It’s garage sale time. Whether this is your first time having a garage sale or you just need a quick refresher on the subject, there are many important and helpful tips that can turn your garage sale into a smooth sailing success vs. a stressful and disappointing flop. Having worked in the Estate Sale business (glorified garage sales), I’d like to pass on a few helpful Garage Sale tips.
Get a permit. First, call the city and find out if it is necessary to get a permit for your sale. If so, get one.
Weather. If you are going to choose a date far enough in advance, you need to think about what you will do if it storms. Will you be able to move everything in the garage or have some tents on hand just in case? Depending on the severity of the weather, you might need to reschedule. However, if it's just rain and a passing storm, people will still come. Just make a plan ahead of time.
Security. For security reasons, I never suggest bringing the garage sale indoors unless you are selling everything then it is an Estate Sale. Just like with retail shops, shoplifters and thieves exist even at garage sales. So have a few friends and or family patrol the sale and someone to stay with the person collecting money at all times. Also, always keep your home windows shut and your doors locked.
Money. When it comes to money, get a cheap cash register/cash box. Office Depot sells them as low as $20.00. I find sales are the easiest when you only take dollar bills, no cents. I suggest starting the sale with $200 dollars. 5 twenty dollar bills, 5 ten dollar bills, 5 five dollar bills and 25 one dollar bills.
Accepting funds other than cash also brings in more revenue. Taking checks for $100 and less usually works well as long as you write their phone and driver’s license number on the check. Accepting credit and debit cards via Square is also a great option. Try not to leave more than $200 dollars in the cash register at all times. Every few hours, without attracting attention, take the excess money inside and lock it up.
What to sell. Shoppers like a wide-variety to choose from.

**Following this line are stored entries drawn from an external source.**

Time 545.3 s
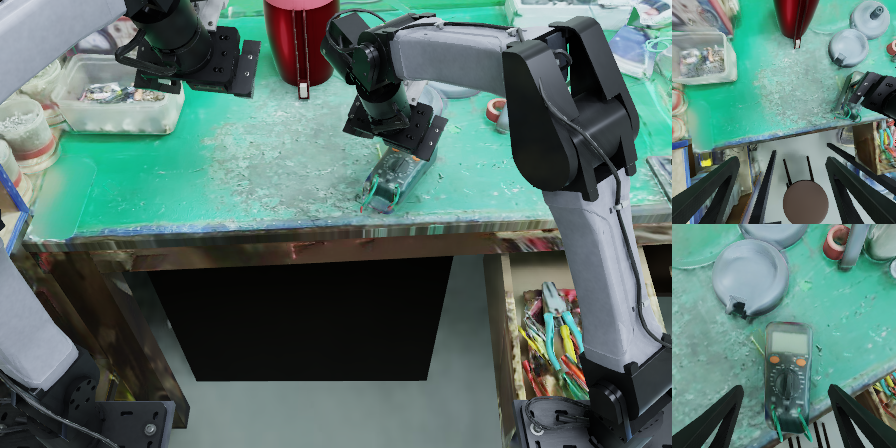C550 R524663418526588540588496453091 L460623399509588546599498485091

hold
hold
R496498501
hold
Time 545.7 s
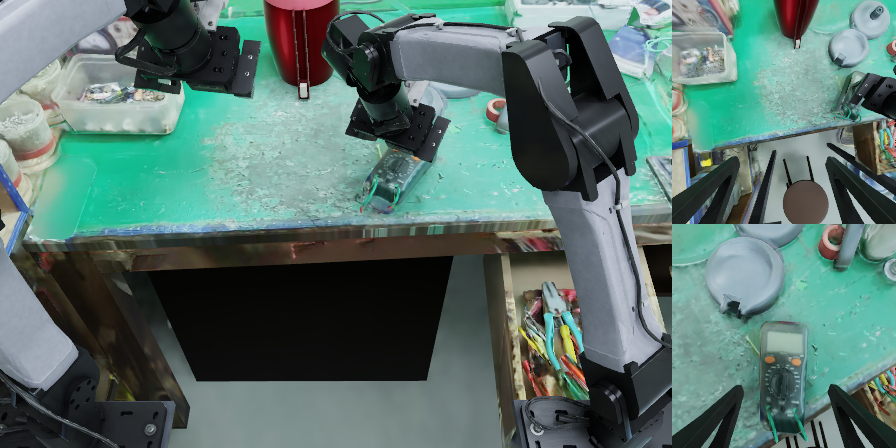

So look through every closet, box, and room. Quantity matters. If you don’t have enough for a sale, invite friends or neighbors to join. If you are debating whether to try to sell it or throw it away, put a low price on it. People will buy almost anything.
Take inventory. Write down each item you are selling and its price on a master list and make several copies.
Pricing. Use small stickers and individually price everything. Do research on your more valuable possessions. For helpful pricing tips, check out The Ultimate Garage Sale Pricing Guide. Ultimately, it’s your sale, and the pricing is up to you. If people aren't buying, then your prices are too high.
Promote your sale. Put the sale time, date, and the highlights/specifics of what you are selling in the classified ads of your local and surrounding newspapers. Get creative with headlines. Run the ad on days that make sense. For instance, before the sale and on the day of the sale. Having a 2 or 3 day sale is better because it gives you more time to sell your stuff. Click here for helpful tips and suggestions on how and where to advertise a garage sale.
Signs. Make several signs to direct people to your sale. If possible, place one sign at a high traffic corner and scatter the rest directing people to your sale. Also, make signs for deals (50% OFF EVERYTHING) during the sale. People love a good deal.
Negotiate. Many people go to sales and want to negotiate so let them.
Set Up. If you don’t have tables to display items on and don’t want to buy any, find every table and shelf available inside your home and bring it to the garage. Clean off your garage shelving units and repurpose things around the house that could work in place of tables/displays. 10 Ingenious ways to have a yard sale without tables has some great repurposing ideas. Top Shelf Garage's shelving is great for sales because you can easily turn a 4-Shelf into 4 tables.
Clean and organize. Things sell better when they are clean and organized. So clean your sale items and the tables/shelving you are putting them on. Also, clean up your garage and yard. I’ve learned you can even raise the price a little and sell more when everything looks clean and organized.
Be In Charge, Professional, Friendly & Helpful. You are going to need more than one person to run the sale. However, the person having the sale needs to be in charge. Delegate responsibilities and let all of your volunteers know what is required of them. It's always best to keep it professional. People tend to spend more when the people working the sale are doing their job, friendly and helpful as opposed to goofing around, talking on their cell phones, ignoring customers, and chomping their gum. Act like it's a job. Welcome people to the sale, explain what is going on, and what the deals are. Having a volunteer to help people carry large and multiple items to their vehicle is nice and may cause them to buy even more.
Have Fun. Enjoy yourself. Smile and be happy. Ask people how they are doing and thank them for coming to your sale.